The State of Alaska has sued a group of homeowners over public access to Campbell Lake, the latest move in a long-running dispute over the large man-made lake in South Anchorage that is surrounded by expensive homes.
The Alaska Department of Natural Resources’ lawsuit, filed in state court Monday, is against residents Gordon Franke, Gregory Schumacher and John Frost as well as a homeowners’ association in the area, Campbell Lake Owners. The issue entered the public eye after a 2019 Alaska Landmine story about the absence of public access to the lake, which was created when Campbell Creek was dammed in the 1950s.
The natural resources department is asking a judge to declare that Campbell Lake is a public lake — not a private one. Plus it wants a judge to confirm the existence of public access to the lake.
But the homeowners argue that state easements allowing access to the lake aren’t valid.
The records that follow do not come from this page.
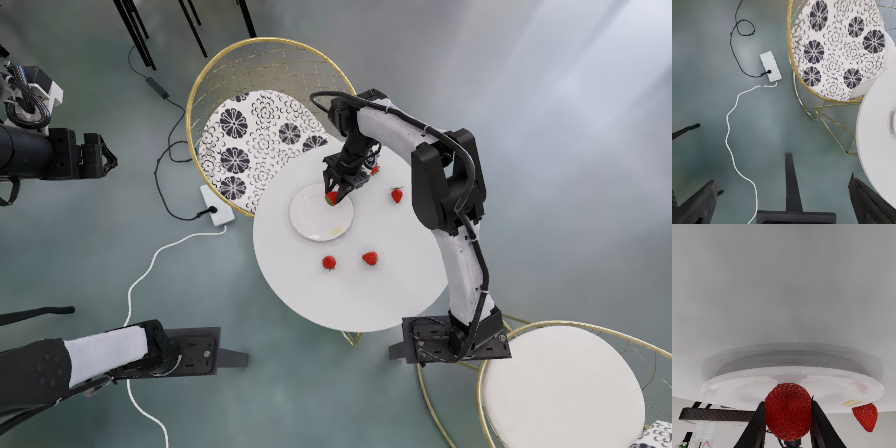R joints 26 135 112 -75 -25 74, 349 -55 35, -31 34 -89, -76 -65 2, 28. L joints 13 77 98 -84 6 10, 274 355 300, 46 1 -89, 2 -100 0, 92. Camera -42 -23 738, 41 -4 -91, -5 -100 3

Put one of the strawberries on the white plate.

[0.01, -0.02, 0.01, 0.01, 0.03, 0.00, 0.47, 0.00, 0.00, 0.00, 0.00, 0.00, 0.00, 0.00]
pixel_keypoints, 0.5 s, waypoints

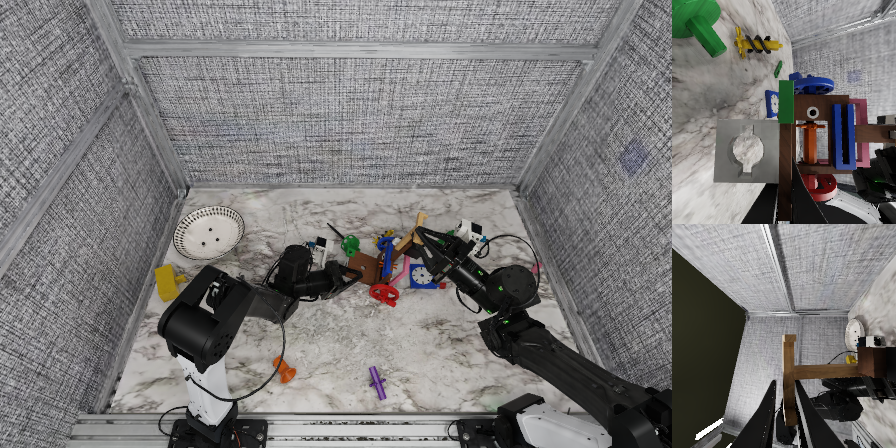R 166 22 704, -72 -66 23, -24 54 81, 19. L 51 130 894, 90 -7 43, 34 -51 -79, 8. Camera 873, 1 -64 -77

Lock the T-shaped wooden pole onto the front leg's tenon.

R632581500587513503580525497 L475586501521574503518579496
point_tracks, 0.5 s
Two of them, Franke and Frost, filed a lawsuit in federal court in April against DNR Commissioner John Boyle. They claim that federal law governs the lake — and that a 2019 statement by the department and the Municipality of Anchorage asserting public access rights to the lake has harmed them by encouraging trespassing on private yards, littering, physical damage “and serious invasion of their privacy.”
Attorneys for Franke and Frost couldn’t be reached Tuesday for comment on the state’s lawsuit.
The state says it filed its lawsuit to protect Alaskans’ rights to access public waters, and to resolve the decades-old disagreement between the private landowners and the public.
Dana Burke, a senior assistant attorney general with the state, said Tuesday that the case hinges on two questions: whether the lake’s easements are valid, and whether the lake is privately owned as the homeowners claim.
“The state contends that it is a public lake by virtue of the fact that Campbell Creek, which underlies Campbell Lake, is and always was a water of the state and prior to statehood a public water,” Burke said.
Burke said the different jurisdictions under which the homeowners and the state filed their suits are based on those competing claims. He also noted that the state has spent years explaining its side of the case to the homeowners and arguing for public access to the lake.
“We believe the case properly belongs in state court to resolve both the right-of-way issue and the lake ownership issue — and so you can say that the state didn’t fire the first shot,” he said.
The state ultimately hopes to establish a balance between public users’ right to visit the lake, Burke said, and the homeowners’ private property rights against trespassers.
“The important thing for us is to establish public access and public use, in a manner that respects riparian rights – meaning upland owner rights – and creates a peaceful rather than a contentious situation there on the lake,” he said.
The state plans to present its defense against the homeowners’ suit in federal court early next month, according to Burke.